Она посмотрела на бурильную установку на участке Шелла.
– А они с вами не согласны.
– Почему? Я все еще верю, что она есть. Они верят. Бад, «Юнион ойл», вот теперь Шелл. Но до сих пор не забил ни один фонтан. Эта скважина тоже может оказаться непродуктивной.
– Но вы будете продолжать?
– Мы живем только на доходы от меблированных комнат. Деньгами, слава Богу, заведует у нас Юта.
– Но вы будете продолжать поиски?
Он грустно улыбнулся.
– Можешь назвать меня упрямым ослом. Да, я буду продолжать.
Она взволнованно вздохнула.
– Вчера я получила аванс за свой роман.
Его бородатое лицо озарила улыбка.
– Тесса! Это замечательно! Я горжусь тобой! Должно быть, это прекрасная книга!
– Она еще не закончена... но мне уже прислали чек. Деньги не такие уж большие... – Она судорожно вцепилась в свою черную сумку из крокодиловой кожи. – Сумма невелика...
– Да при чем здесь это?! Главное – то, что твою книгу опубликуют!

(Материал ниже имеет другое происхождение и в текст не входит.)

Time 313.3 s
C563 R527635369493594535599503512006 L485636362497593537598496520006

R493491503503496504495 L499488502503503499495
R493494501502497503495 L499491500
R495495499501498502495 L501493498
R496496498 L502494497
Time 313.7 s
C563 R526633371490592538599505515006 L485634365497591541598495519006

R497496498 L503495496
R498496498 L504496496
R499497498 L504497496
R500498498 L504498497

– Скажите, дядя... хватит ли полутора тысяч долларов... – Она запнулась, но потом выпалила: – Чтобы продолжать бурение?
Он не ожидал такого поворота и растерянно заморгал.
– Ты хочешь дать мне денег? – Тесса кивнула. – Зачем? Тесса, зачем? Ты меня совсем не знаешь. Я был нелюбезен с тобой...
– Дядя, – прошептала она, – ужасно, когда у тебя есть призвание, но ты не можешь его воплотить в жизнь.
Она говорила с таким гневом и печалью в голосе, что он все понял. Ее лишили чего-то очень дорогого в жизни. И теперь она хотела помочь ближнему, как узник, выпускающий птицу из клетки.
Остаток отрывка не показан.